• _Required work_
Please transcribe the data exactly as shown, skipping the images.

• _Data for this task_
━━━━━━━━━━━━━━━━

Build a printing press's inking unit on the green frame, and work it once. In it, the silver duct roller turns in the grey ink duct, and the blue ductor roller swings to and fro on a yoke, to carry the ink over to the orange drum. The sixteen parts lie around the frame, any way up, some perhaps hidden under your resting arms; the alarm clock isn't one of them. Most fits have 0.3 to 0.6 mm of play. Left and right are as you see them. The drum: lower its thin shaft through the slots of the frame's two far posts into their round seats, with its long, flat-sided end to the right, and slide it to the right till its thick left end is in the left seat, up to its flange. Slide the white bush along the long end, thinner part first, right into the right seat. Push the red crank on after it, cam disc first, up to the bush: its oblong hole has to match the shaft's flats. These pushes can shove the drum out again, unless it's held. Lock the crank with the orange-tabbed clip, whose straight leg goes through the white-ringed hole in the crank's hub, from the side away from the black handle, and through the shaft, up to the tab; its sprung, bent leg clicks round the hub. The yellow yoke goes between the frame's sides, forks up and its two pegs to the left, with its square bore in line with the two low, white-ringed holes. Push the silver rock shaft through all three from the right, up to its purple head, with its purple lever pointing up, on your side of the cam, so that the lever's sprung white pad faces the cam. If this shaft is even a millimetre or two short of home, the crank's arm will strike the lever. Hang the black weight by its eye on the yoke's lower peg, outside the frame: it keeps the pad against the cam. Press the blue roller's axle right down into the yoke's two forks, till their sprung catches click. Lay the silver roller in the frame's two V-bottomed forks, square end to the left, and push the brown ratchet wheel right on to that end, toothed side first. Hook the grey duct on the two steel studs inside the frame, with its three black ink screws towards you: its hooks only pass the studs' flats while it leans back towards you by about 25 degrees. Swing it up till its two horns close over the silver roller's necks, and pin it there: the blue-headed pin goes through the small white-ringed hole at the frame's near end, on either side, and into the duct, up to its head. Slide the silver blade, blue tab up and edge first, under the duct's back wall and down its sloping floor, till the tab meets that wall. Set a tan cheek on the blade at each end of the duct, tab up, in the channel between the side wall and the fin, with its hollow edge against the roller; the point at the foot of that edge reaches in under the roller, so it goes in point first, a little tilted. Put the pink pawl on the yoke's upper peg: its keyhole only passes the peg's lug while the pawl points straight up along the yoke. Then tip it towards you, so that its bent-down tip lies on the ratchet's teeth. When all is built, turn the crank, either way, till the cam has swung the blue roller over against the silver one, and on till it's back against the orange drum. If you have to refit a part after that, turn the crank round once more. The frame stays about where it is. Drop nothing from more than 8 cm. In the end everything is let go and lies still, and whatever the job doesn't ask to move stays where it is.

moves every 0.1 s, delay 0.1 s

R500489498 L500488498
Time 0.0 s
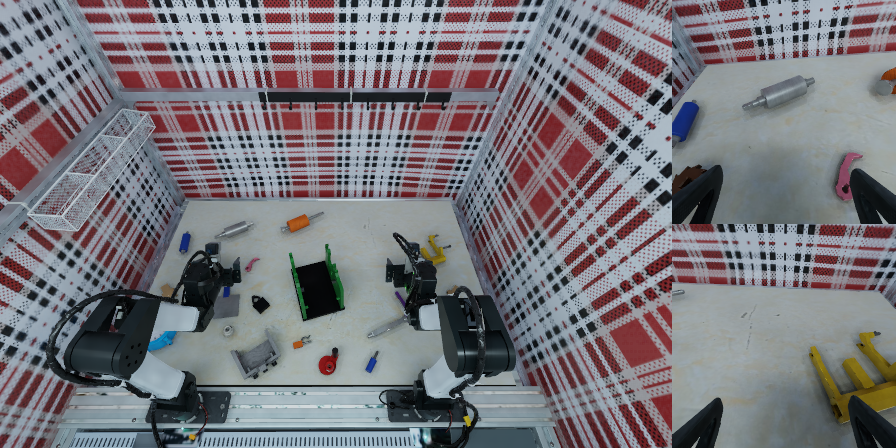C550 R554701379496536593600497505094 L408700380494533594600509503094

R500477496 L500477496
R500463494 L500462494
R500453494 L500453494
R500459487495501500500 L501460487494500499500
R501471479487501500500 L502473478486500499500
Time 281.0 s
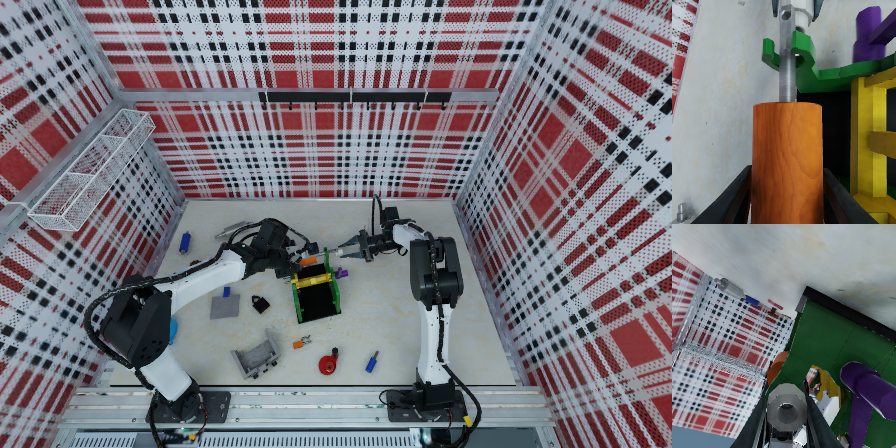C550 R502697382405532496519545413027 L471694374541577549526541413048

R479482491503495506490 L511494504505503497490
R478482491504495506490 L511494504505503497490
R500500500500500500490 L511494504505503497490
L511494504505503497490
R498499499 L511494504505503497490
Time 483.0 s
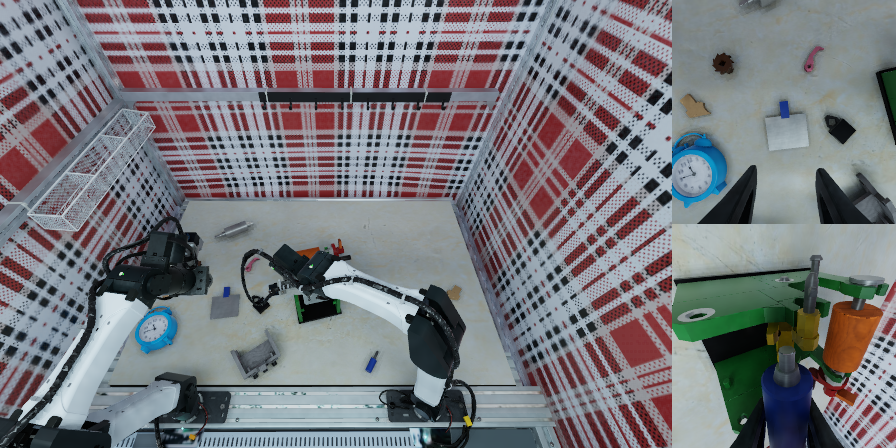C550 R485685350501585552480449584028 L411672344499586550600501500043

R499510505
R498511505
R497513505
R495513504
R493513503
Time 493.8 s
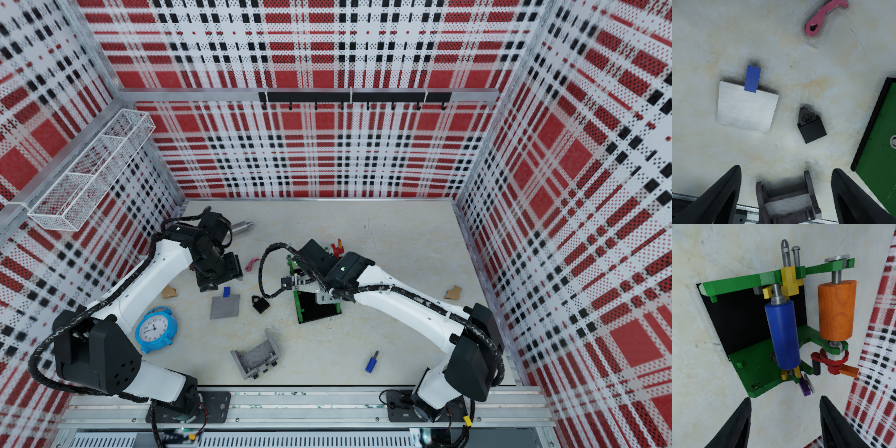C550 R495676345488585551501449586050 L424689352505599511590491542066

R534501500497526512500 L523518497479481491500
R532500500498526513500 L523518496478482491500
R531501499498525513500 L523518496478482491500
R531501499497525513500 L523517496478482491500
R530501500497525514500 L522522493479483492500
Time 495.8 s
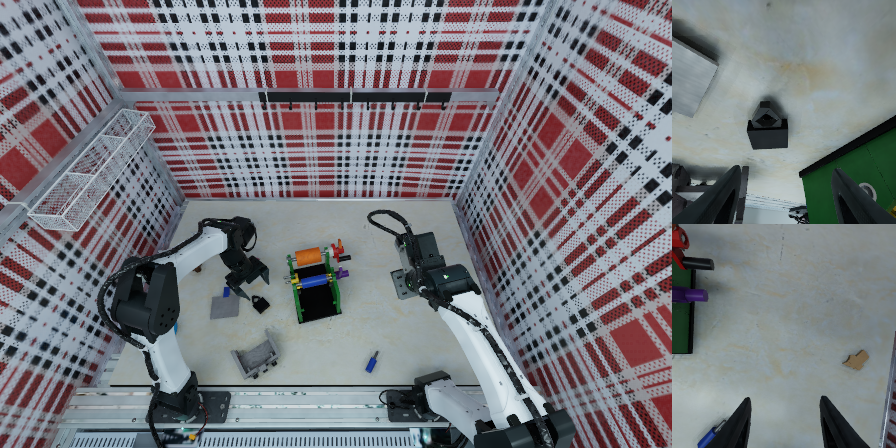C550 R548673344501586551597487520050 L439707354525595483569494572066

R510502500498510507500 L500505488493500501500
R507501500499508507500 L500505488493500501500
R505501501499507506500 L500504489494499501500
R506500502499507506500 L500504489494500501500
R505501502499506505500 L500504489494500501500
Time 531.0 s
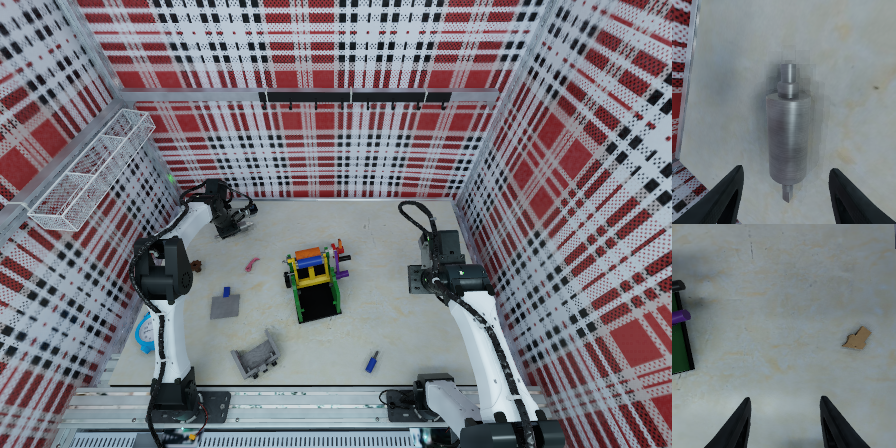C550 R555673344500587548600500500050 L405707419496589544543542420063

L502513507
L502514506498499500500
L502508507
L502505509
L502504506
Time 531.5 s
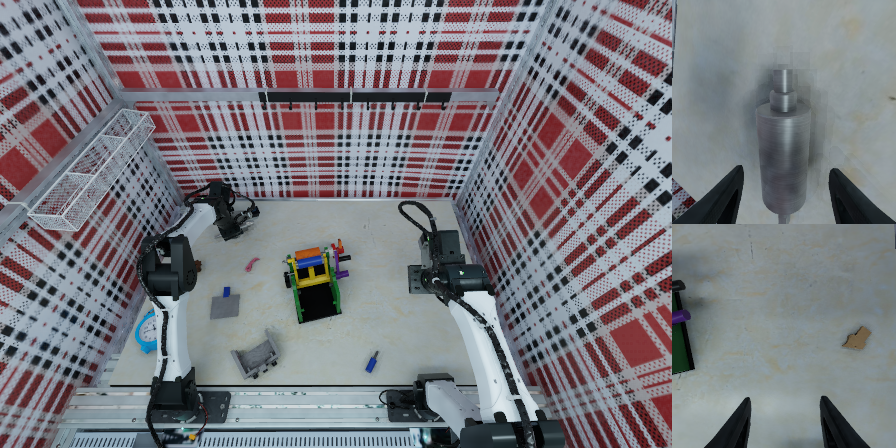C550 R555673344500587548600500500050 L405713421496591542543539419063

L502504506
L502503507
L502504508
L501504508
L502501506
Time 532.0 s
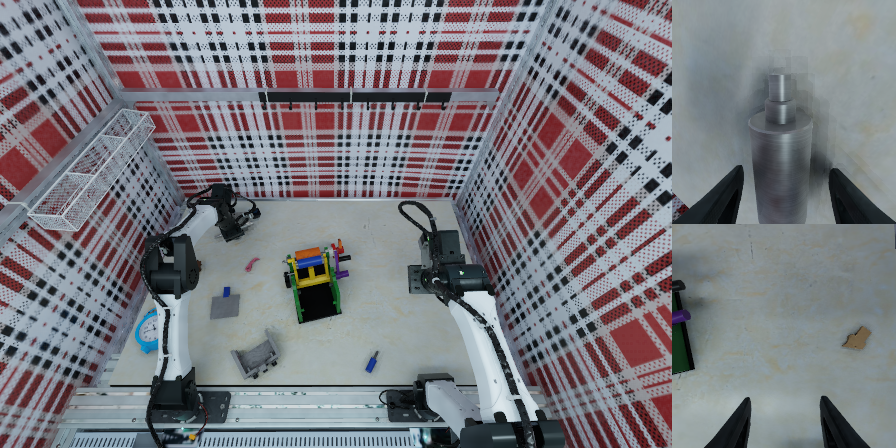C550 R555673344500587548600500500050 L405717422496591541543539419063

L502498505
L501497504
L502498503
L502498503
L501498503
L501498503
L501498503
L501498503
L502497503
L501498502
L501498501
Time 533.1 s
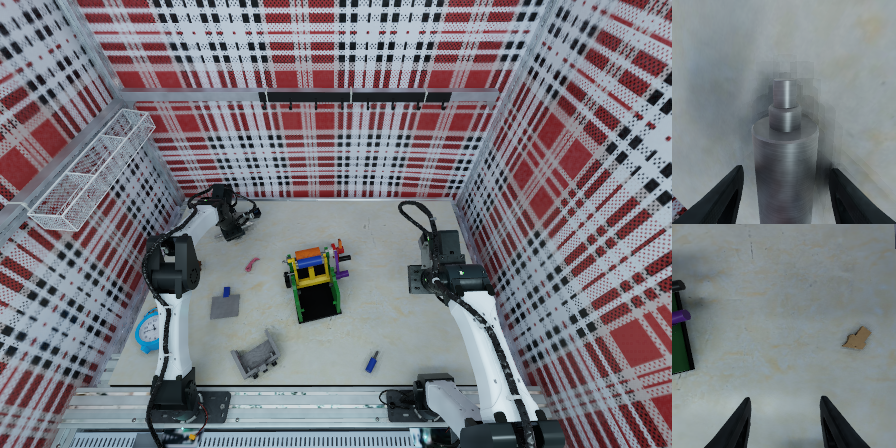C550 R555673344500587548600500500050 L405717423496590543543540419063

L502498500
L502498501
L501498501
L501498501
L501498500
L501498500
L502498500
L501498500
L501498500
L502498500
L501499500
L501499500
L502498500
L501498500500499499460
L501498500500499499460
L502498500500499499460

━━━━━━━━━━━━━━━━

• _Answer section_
Build a printing press's inking unit on the green frame, and work it once. In it, the silver duct roller turns in the grey ink duct, and the blue ductor roller swings to and fro on a yoke, to carry the ink over to the orange drum. The sixteen parts lie around the frame, any way up, some perhaps hidden under your resting arms; the alarm clock isn't one of them. Most fits have 0.3 to 0.6 mm of play. Left and right are as you see them. The drum: lower its thin shaft through the slots of the frame's two far posts into their round seats, with its long, flat-sided end to the right, and slide it to the right till its thick left end is in the left seat, up to its flange. Slide the white bush along the long end, thinner part first, right into the right seat. Push the red crank on after it, cam disc first, up to the bush: its oblong hole has to match the shaft's flats. These pushes can shove the drum out again, unless it's held. Lock the crank with the orange-tabbed clip, whose straight leg goes through the white-ringed hole in the crank's hub, from the side away from the black handle, and through the shaft, up to the tab; its sprung, bent leg clicks round the hub. The yellow yoke goes between the frame's sides, forks up and its two pegs to the left, with its square bore in line with the two low, white-ringed holes. Push the silver rock shaft through all three from the right, up to its purple head, with its purple lever pointing up, on your side of the cam, so that the lever's sprung white pad faces the cam. If this shaft is even a millimetre or two short of home, the crank's arm will strike the lever. Hang the black weight by its eye on the yoke's lower peg, outside the frame: it keeps the pad against the cam. Press the blue roller's axle right down into the yoke's two forks, till their sprung catches click. Lay the silver roller in the frame's two V-bottomed forks, square end to the left, and push the brown ratchet wheel right on to that end, toothed side first. Hook the grey duct on the two steel studs inside the frame, with its three black ink screws towards you: its hooks only pass the studs' flats while it leans back towards you by about 25 degrees. Swing it up till its two horns close over the silver roller's necks, and pin it there: the blue-headed pin goes through the small white-ringed hole at the frame's near end, on either side, and into the duct, up to its head. Slide the silver blade, blue tab up and edge first, under the duct's back wall and down its sloping floor, till the tab meets that wall. Set a tan cheek on the blade at each end of the duct, tab up, in the channel between the side wall and the fin, with its hollow edge against the roller; the point at the foot of that edge reaches in under the roller, so it goes in point first, a little tilted. Put the pink pawl on the yoke's upper peg: its keyhole only passes the peg's lug while the pawl points straight up along the yoke. Then tip it towards you, so that its bent-down tip lies on the ratchet's teeth. When all is built, turn the crank, either way, till the cam has swung the blue roller over against the silver one, and on till it's back against the orange drum. If you have to refit a part after that, turn the crank round once more. The frame stays about where it is. Drop nothing from more than 8 cm. In the end everything is let go and lies still, and whatever the job doesn't ask to move stays where it is.

moves every 0.1 s, delay 0.1 s

R500489498 L500488498
Time 0.0 s
C550 R554701379496536593600497505094 L408700380494533594600509503094

R500477496 L500477496
R500463494 L500462494
R500453494 L500453494
R500459487495501500500 L501460487494500499500
R501471479487501500500 L502473478486500499500
Time 281.0 s
C550 R502697382405532496519545413027 L471694374541577549526541413048

R479482491503495506490 L511494504505503497490
R478482491504495506490 L511494504505503497490
R500500500500500500490 L511494504505503497490
L511494504505503497490
R498499499 L511494504505503497490
Time 483.0 s
C550 R485685350501585552480449584028 L411672344499586550600501500043

R499510505
R498511505
R497513505
R495513504
R493513503
Time 493.8 s
C550 R495676345488585551501449586050 L424689352505599511590491542066

R534501500497526512500 L523518497479481491500
R532500500498526513500 L523518496478482491500
R531501499498525513500 L523518496478482491500
R531501499497525513500 L523517496478482491500
R530501500497525514500 L522522493479483492500
Time 495.8 s
C550 R548673344501586551597487520050 L439707354525595483569494572066

R510502500498510507500 L500505488493500501500
R507501500499508507500 L500505488493500501500
R505501501499507506500 L500504489494499501500
R506500502499507506500 L500504489494500501500
R505501502499506505500 L500504489494500501500
Time 531.0 s
C550 R555673344500587548600500500050 L405707419496589544543542420063

L502513507
L502514506498499500500
L502508507
L502505509
L502504506
Time 531.5 s
C550 R555673344500587548600500500050 L405713421496591542543539419063

L502504506
L502503507
L502504508
L501504508
L502501506
Time 532.0 s
C550 R555673344500587548600500500050 L405717422496591541543539419063

L502498505
L501497504
L502498503
L502498503
L501498503
L501498503
L501498503
L501498503
L502497503
L501498502
L501498501
Time 533.1 s
C550 R555673344500587548600500500050 L405717423496590543543540419063

L502498500
L502498501
L501498501
L501498501
L501498500
L501498500
L502498500
L501498500
L501498500
L502498500
L501499500
L501499500
L502498500
L501498500500499499460
L501498500500499499460
L502498500500499499460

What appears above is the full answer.